Part of the score of Noah Baerman’s Cliff Palace

Pianist Noah Baerman, recipient of the inaugural Guilford Performing Arts Festival Artists’ Award in Music, recently put the finishing touches on his extended jazz composition, Cliff Palace, after working on it for much of a year. He sent us an email on September 3, saying, “As of this morning, I am DONE with the composition,” and attached a snapshot of the score (measures 509-515!) Like we said, “extended.”

Noah will premiere Cliff Palace during the festival on Friday, September 27, at 8:30pm at Guilford’s Arthur Murray Dance Center, which will be fit out for a jazz room that night. We’ll be very excited to hear the piece, whose composition was supported in part by a $2,500 grant accompanying the award. The Artists’ Awards, presented biennially and funded in part by the Guilford Foundation, are intended to encourage the creation of new work by Connecticut performing artists, who will debut their commissioned pieces at the festival.

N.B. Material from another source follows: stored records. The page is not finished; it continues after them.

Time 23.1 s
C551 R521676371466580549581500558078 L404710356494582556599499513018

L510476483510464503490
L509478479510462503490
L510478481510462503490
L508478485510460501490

Cliff Palace is part of a larger body of Noah’s work that pays tribute to a friend, frequent collaborator and former student named Claire Randall, who was murdered at the age of 26 while intervening in a domestic situation. Noah was deeply moved by Claire’s capacity for strength, integrity and community-building, and her commitment to social justice, and he was shaken by her death in 2016. Since then, he’s dedicated considerable time, energy and creativity to exploring her impact, on himself and on the world.

Noah spent much of 2018 developing work in Claire’s memory with the support of an Artist Fellowship Award from the Connecticut Office of the Arts. He says that in June 2018, while on a trip through the Mesa Verde cliff dwellings of the ancestral Pueblo people in Colorado, he knew he had to compose a specific kind of piece. He applied for the festival’s Artists’ Award grant in September that year, won, and Cliff Palace is the result. It is tentatively slated to be released on Noah’s RMI Records label as one side of a double LP called Love Right, a set of music honoring Randall. Sales of the record will benefit Claire’s Continuum, an initiative Noah began to support the collective creation of socially conscious work by first-time artistic collaborators.

After a year of bouncing between inspiration and craft modes—separated by marinating periods—Noah says on Cliff Palace’s completion, “This is the piece that I knew I needed to write.” Consistent with much of Noah’s music, Cliff Palace traverses a broad range of harmonic, rhythmic and emotional terrain. Festival audiences will hear it performed by an extraordinary sextet of musicians: Noah on piano, Nadje Noordhuis on trumpet, Kris Allen on alto sax, Kate Ten Eyck on euphonium, Henry Lugo on bass and Tyshawn Sorey on drums.